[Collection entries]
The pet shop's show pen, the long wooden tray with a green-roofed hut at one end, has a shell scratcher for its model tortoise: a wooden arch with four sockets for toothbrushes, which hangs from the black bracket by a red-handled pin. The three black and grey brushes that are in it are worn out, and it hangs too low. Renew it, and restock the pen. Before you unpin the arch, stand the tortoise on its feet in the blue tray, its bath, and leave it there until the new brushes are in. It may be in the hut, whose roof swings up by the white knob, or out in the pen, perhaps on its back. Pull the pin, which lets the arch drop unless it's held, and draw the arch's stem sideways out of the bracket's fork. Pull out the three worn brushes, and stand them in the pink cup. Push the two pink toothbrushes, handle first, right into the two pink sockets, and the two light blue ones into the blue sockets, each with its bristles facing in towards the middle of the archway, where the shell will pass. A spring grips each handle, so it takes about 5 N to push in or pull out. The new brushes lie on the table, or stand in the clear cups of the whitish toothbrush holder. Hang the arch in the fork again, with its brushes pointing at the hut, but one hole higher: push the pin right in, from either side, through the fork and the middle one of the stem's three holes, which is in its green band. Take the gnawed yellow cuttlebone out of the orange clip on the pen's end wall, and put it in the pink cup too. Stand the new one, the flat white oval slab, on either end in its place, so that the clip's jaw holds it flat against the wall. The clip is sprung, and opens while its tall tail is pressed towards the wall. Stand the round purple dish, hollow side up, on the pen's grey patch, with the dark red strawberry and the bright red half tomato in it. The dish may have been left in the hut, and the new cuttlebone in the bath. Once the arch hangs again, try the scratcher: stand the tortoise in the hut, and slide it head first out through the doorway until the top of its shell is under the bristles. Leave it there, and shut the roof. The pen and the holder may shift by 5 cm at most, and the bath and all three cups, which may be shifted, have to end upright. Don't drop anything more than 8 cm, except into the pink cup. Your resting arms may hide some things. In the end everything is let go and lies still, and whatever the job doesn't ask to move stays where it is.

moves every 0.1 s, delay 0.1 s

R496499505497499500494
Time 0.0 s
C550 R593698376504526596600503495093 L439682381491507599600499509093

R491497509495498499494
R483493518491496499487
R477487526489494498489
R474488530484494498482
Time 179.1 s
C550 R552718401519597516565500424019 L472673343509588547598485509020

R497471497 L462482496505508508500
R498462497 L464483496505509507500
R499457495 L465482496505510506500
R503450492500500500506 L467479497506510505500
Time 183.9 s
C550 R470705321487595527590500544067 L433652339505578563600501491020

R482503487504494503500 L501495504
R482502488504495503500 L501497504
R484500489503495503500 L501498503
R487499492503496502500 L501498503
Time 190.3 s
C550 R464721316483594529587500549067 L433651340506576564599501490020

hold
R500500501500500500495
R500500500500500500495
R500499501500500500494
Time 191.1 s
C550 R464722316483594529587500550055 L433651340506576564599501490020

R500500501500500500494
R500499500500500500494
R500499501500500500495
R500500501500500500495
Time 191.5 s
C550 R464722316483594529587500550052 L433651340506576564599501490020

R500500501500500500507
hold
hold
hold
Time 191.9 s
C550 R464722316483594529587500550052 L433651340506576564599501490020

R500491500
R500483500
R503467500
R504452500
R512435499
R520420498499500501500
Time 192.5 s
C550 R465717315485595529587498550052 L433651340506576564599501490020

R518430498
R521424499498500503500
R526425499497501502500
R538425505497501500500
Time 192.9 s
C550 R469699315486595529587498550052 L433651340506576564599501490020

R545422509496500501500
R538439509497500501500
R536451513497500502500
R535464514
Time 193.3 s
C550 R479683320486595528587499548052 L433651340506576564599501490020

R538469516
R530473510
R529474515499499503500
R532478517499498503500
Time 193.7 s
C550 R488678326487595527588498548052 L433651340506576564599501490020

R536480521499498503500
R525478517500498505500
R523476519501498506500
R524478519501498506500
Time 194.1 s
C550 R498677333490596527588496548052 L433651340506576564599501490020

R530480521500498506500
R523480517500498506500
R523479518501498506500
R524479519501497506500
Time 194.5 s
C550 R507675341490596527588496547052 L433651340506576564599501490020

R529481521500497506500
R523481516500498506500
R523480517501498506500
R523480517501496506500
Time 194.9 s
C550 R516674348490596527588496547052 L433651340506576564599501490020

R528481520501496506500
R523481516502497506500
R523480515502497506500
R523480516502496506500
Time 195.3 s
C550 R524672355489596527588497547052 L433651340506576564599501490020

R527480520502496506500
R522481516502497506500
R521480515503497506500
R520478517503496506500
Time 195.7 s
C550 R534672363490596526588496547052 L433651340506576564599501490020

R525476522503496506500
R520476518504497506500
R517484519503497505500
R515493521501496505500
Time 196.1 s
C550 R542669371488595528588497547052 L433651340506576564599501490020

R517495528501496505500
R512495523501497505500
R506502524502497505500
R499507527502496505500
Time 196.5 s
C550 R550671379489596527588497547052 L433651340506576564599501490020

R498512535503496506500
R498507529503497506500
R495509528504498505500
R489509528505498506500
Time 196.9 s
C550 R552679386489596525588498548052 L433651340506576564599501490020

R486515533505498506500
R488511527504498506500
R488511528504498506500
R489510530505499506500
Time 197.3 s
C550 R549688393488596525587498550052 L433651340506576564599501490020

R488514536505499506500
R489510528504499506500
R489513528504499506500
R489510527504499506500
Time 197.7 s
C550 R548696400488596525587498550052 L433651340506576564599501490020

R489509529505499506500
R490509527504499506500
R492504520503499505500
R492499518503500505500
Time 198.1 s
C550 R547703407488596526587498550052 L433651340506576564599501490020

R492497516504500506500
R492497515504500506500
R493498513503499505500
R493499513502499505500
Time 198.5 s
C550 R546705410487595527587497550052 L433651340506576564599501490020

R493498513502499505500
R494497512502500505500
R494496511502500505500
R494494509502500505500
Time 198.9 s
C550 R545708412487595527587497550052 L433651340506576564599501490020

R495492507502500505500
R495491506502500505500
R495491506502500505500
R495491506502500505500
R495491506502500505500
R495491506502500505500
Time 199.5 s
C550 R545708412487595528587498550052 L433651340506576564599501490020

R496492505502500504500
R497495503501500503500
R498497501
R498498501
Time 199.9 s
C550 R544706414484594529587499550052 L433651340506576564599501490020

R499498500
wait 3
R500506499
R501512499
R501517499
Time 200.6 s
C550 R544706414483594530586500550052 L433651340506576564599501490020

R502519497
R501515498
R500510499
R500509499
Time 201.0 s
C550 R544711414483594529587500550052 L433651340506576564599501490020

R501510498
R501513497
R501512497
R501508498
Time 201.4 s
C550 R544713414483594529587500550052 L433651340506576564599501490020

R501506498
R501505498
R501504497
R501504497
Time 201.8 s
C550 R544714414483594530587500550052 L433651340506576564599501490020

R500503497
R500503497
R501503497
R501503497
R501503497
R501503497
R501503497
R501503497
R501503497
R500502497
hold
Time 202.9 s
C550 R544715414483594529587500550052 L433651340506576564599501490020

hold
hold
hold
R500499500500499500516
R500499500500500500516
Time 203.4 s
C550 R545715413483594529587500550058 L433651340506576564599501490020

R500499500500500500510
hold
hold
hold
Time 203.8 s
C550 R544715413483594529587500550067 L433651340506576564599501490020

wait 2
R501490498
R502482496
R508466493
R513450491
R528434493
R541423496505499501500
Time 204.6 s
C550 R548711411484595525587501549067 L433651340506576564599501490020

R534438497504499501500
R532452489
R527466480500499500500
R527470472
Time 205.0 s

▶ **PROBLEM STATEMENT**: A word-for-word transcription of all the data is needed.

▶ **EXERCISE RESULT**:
The pet shop's show pen, the long wooden tray with a green-roofed hut at one end, has a shell scratcher for its model tortoise: a wooden arch with four sockets for toothbrushes, which hangs from the black bracket by a red-handled pin. The three black and grey brushes that are in it are worn out, and it hangs too low. Renew it, and restock the pen. Before you unpin the arch, stand the tortoise on its feet in the blue tray, its bath, and leave it there until the new brushes are in. It may be in the hut, whose roof swings up by the white knob, or out in the pen, perhaps on its back. Pull the pin, which lets the arch drop unless it's held, and draw the arch's stem sideways out of the bracket's fork. Pull out the three worn brushes, and stand them in the pink cup. Push the two pink toothbrushes, handle first, right into the two pink sockets, and the two light blue ones into the blue sockets, each with its bristles facing in towards the middle of the archway, where the shell will pass. A spring grips each handle, so it takes about 5 N to push in or pull out. The new brushes lie on the table, or stand in the clear cups of the whitish toothbrush holder. Hang the arch in the fork again, with its brushes pointing at the hut, but one hole higher: push the pin right in, from either side, through the fork and the middle one of the stem's three holes, which is in its green band. Take the gnawed yellow cuttlebone out of the orange clip on the pen's end wall, and put it in the pink cup too. Stand the new one, the flat white oval slab, on either end in its place, so that the clip's jaw holds it flat against the wall. The clip is sprung, and opens while its tall tail is pressed towards the wall. Stand the round purple dish, hollow side up, on the pen's grey patch, with the dark red strawberry and the bright red half tomato in it. The dish may have been left in the hut, and the new cuttlebone in the bath. Once the arch hangs again, try the scratcher: stand the tortoise in the hut, and slide it head first out through the doorway until the top of its shell is under the bristles. Leave it there, and shut the roof. The pen and the holder may shift by 5 cm at most, and the bath and all three cups, which may be shifted, have to end upright. Don't drop anything more than 8 cm, except into the pink cup. Your resting arms may hide some things. In the end everything is let go and lies still, and whatever the job doesn't ask to move stays where it is.

moves every 0.1 s, delay 0.1 s

R496499505497499500494
Time 0.0 s
C550 R593698376504526596600503495093 L439682381491507599600499509093

R491497509495498499494
R483493518491496499487
R477487526489494498489
R474488530484494498482
Time 179.1 s
C550 R552718401519597516565500424019 L472673343509588547598485509020

R497471497 L462482496505508508500
R498462497 L464483496505509507500
R499457495 L465482496505510506500
R503450492500500500506 L467479497506510505500
Time 183.9 s
C550 R470705321487595527590500544067 L433652339505578563600501491020

R482503487504494503500 L501495504
R482502488504495503500 L501497504
R484500489503495503500 L501498503
R487499492503496502500 L501498503
Time 190.3 s
C550 R464721316483594529587500549067 L433651340506576564599501490020

hold
R500500501500500500495
R500500500500500500495
R500499501500500500494
Time 191.1 s
C550 R464722316483594529587500550055 L433651340506576564599501490020

R500500501500500500494
R500499500500500500494
R500499501500500500495
R500500501500500500495
Time 191.5 s
C550 R464722316483594529587500550052 L433651340506576564599501490020

R500500501500500500507
hold
hold
hold
Time 191.9 s
C550 R464722316483594529587500550052 L433651340506576564599501490020

R500491500
R500483500
R503467500
R504452500
R512435499
R520420498499500501500
Time 192.5 s
C550 R465717315485595529587498550052 L433651340506576564599501490020

R518430498
R521424499498500503500
R526425499497501502500
R538425505497501500500
Time 192.9 s
C550 R469699315486595529587498550052 L433651340506576564599501490020

R545422509496500501500
R538439509497500501500
R536451513497500502500
R535464514
Time 193.3 s
C550 R479683320486595528587499548052 L433651340506576564599501490020

R538469516
R530473510
R529474515499499503500
R532478517499498503500
Time 193.7 s
C550 R488678326487595527588498548052 L433651340506576564599501490020

R536480521499498503500
R525478517500498505500
R523476519501498506500
R524478519501498506500
Time 194.1 s
C550 R498677333490596527588496548052 L433651340506576564599501490020

R530480521500498506500
R523480517500498506500
R523479518501498506500
R524479519501497506500
Time 194.5 s
C550 R507675341490596527588496547052 L433651340506576564599501490020

R529481521500497506500
R523481516500498506500
R523480517501498506500
R523480517501496506500
Time 194.9 s
C550 R516674348490596527588496547052 L433651340506576564599501490020

R528481520501496506500
R523481516502497506500
R523480515502497506500
R523480516502496506500
Time 195.3 s
C550 R524672355489596527588497547052 L433651340506576564599501490020

R527480520502496506500
R522481516502497506500
R521480515503497506500
R520478517503496506500
Time 195.7 s
C550 R534672363490596526588496547052 L433651340506576564599501490020

R525476522503496506500
R520476518504497506500
R517484519503497505500
R515493521501496505500
Time 196.1 s
C550 R542669371488595528588497547052 L433651340506576564599501490020

R517495528501496505500
R512495523501497505500
R506502524502497505500
R499507527502496505500
Time 196.5 s
C550 R550671379489596527588497547052 L433651340506576564599501490020

R498512535503496506500
R498507529503497506500
R495509528504498505500
R489509528505498506500
Time 196.9 s
C550 R552679386489596525588498548052 L433651340506576564599501490020

R486515533505498506500
R488511527504498506500
R488511528504498506500
R489510530505499506500
Time 197.3 s
C550 R549688393488596525587498550052 L433651340506576564599501490020

R488514536505499506500
R489510528504499506500
R489513528504499506500
R489510527504499506500
Time 197.7 s
C550 R548696400488596525587498550052 L433651340506576564599501490020

R489509529505499506500
R490509527504499506500
R492504520503499505500
R492499518503500505500
Time 198.1 s
C550 R547703407488596526587498550052 L433651340506576564599501490020

R492497516504500506500
R492497515504500506500
R493498513503499505500
R493499513502499505500
Time 198.5 s
C550 R546705410487595527587497550052 L433651340506576564599501490020

R493498513502499505500
R494497512502500505500
R494496511502500505500
R494494509502500505500
Time 198.9 s
C550 R545708412487595527587497550052 L433651340506576564599501490020

R495492507502500505500
R495491506502500505500
R495491506502500505500
R495491506502500505500
R495491506502500505500
R495491506502500505500
Time 199.5 s
C550 R545708412487595528587498550052 L433651340506576564599501490020

R496492505502500504500
R497495503501500503500
R498497501
R498498501
Time 199.9 s
C550 R544706414484594529587499550052 L433651340506576564599501490020

R499498500
wait 3
R500506499
R501512499
R501517499
Time 200.6 s
C550 R544706414483594530586500550052 L433651340506576564599501490020

R502519497
R501515498
R500510499
R500509499
Time 201.0 s
C550 R544711414483594529587500550052 L433651340506576564599501490020

R501510498
R501513497
R501512497
R501508498
Time 201.4 s
C550 R544713414483594529587500550052 L433651340506576564599501490020

R501506498
R501505498
R501504497
R501504497
Time 201.8 s
C550 R544714414483594530587500550052 L433651340506576564599501490020

R500503497
R500503497
R501503497
R501503497
R501503497
R501503497
R501503497
R501503497
R501503497
R500502497
hold
Time 202.9 s
C550 R544715414483594529587500550052 L433651340506576564599501490020

hold
hold
hold
R500499500500499500516
R500499500500500500516
Time 203.4 s
C550 R545715413483594529587500550058 L433651340506576564599501490020

R500499500500500500510
hold
hold
hold
Time 203.8 s
C550 R544715413483594529587500550067 L433651340506576564599501490020

wait 2
R501490498
R502482496
R508466493
R513450491
R528434493
R541423496505499501500
Time 204.6 s
C550 R548711411484595525587501549067 L433651340506576564599501490020

R534438497504499501500
R532452489
R527466480500499500500
R527470472
Time 205.0 s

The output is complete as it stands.